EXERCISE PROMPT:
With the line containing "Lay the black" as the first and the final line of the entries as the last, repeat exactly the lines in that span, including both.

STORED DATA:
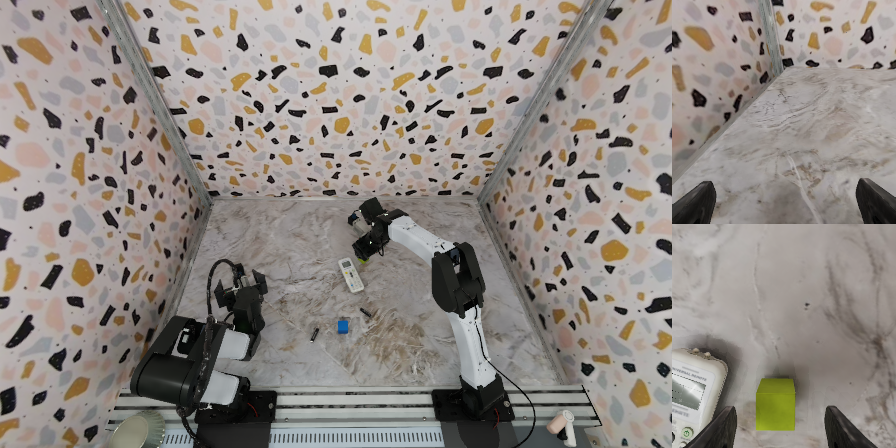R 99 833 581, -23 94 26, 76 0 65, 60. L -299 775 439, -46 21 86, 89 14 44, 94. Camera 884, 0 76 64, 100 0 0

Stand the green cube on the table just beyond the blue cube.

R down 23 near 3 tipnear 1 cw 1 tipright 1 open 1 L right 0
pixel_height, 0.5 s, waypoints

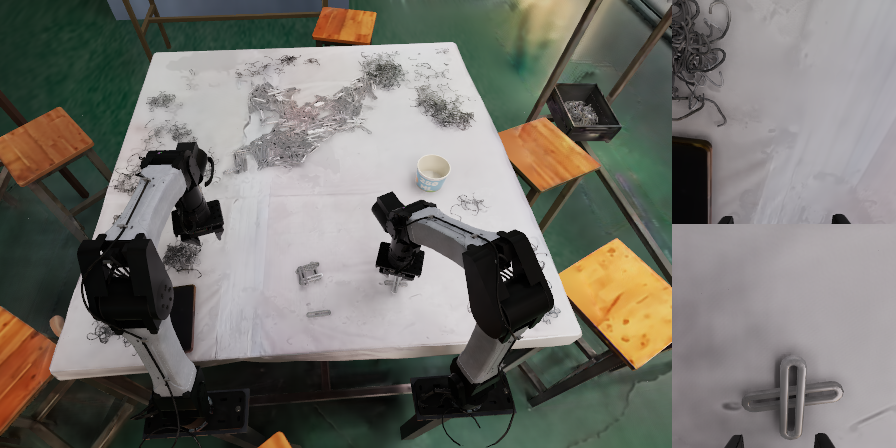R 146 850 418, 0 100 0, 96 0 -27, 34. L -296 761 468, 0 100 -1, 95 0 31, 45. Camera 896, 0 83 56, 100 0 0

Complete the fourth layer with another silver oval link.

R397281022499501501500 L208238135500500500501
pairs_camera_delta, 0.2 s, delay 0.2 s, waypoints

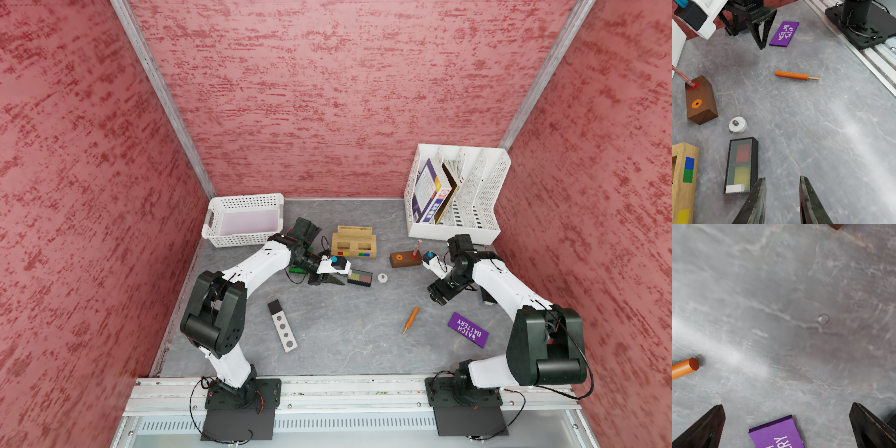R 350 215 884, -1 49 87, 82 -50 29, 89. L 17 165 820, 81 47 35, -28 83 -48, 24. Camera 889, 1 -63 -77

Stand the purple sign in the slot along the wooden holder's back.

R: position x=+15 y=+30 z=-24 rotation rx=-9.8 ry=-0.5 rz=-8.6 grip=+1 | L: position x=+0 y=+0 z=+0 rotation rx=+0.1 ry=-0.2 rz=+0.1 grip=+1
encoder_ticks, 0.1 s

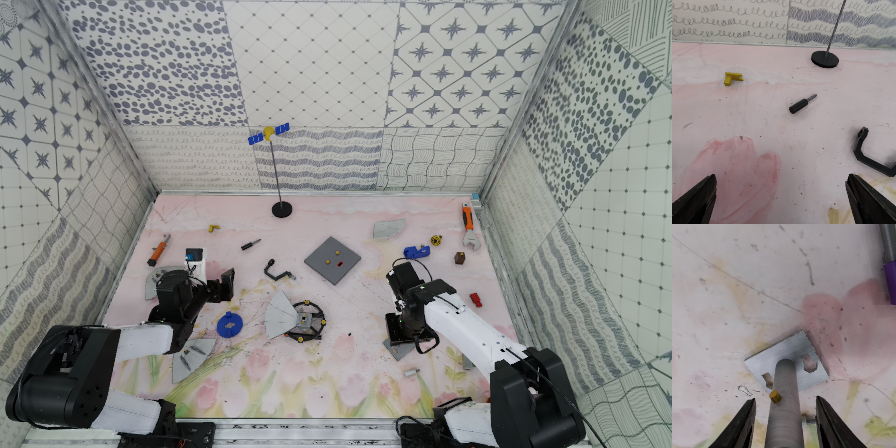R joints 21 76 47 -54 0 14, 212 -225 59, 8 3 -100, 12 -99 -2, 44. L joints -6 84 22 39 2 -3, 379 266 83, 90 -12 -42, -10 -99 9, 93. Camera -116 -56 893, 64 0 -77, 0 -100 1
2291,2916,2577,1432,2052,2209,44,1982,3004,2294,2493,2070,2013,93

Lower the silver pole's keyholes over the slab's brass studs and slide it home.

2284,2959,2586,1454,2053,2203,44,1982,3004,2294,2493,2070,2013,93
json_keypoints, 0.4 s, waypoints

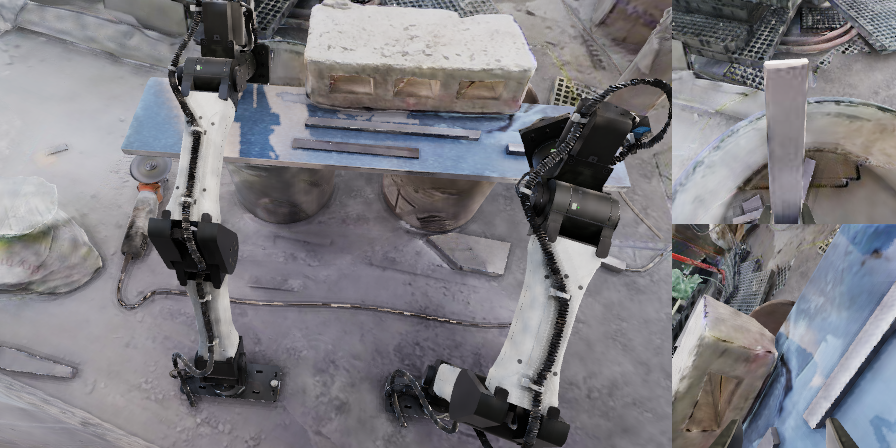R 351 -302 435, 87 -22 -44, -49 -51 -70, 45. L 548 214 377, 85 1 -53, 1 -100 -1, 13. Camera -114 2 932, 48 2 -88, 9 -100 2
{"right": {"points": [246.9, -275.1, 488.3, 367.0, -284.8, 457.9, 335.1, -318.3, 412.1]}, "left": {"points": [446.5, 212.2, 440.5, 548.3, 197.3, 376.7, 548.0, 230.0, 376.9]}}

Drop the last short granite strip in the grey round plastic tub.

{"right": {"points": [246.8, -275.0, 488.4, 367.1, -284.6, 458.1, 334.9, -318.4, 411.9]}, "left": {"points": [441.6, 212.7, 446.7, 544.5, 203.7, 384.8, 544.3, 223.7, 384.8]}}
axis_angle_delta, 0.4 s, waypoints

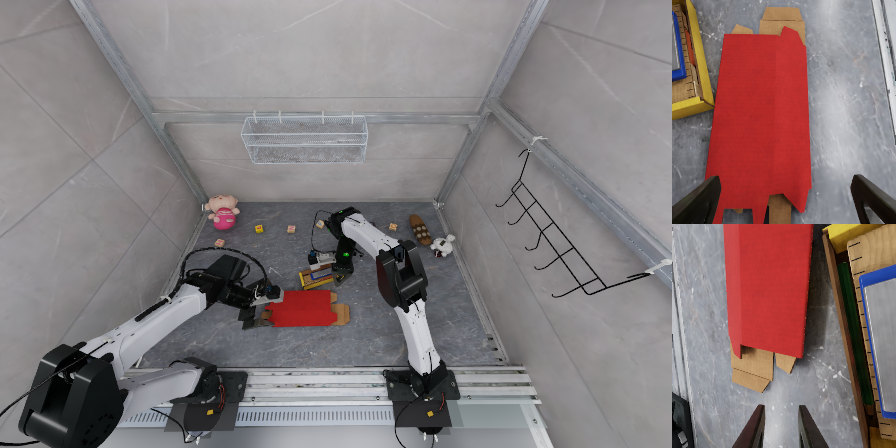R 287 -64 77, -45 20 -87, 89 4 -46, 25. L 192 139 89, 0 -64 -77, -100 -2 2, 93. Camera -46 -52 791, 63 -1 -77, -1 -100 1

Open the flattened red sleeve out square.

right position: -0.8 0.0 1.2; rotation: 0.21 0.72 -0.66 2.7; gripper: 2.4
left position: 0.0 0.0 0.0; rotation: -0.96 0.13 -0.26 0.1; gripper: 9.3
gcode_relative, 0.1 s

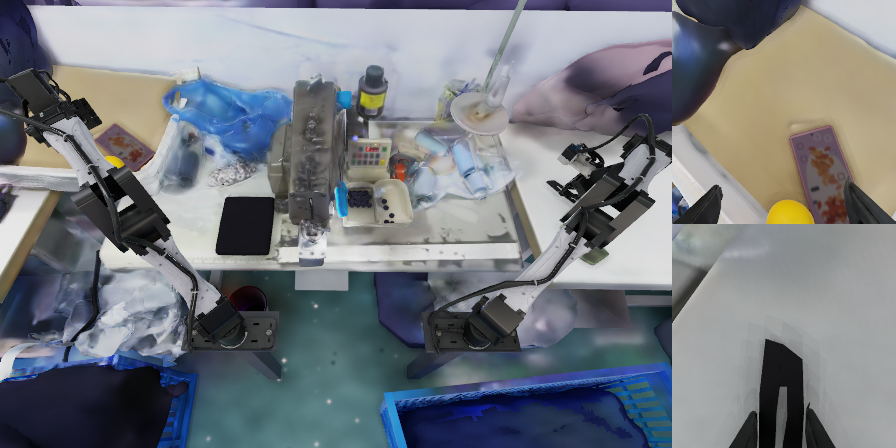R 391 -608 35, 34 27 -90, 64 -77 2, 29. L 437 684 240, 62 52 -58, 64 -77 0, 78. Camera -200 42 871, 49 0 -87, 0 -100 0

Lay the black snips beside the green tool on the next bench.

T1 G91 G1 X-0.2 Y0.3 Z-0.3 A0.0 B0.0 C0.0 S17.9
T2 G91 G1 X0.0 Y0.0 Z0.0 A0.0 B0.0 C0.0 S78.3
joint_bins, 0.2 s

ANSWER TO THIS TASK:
Lay the black snips beside the green tool on the next bench.

T1 G91 G1 X-0.2 Y0.3 Z-0.3 A0.0 B0.0 C0.0 S17.9
T2 G91 G1 X0.0 Y0.0 Z0.0 A0.0 B0.0 C0.0 S78.3
joint_bins, 0.2 s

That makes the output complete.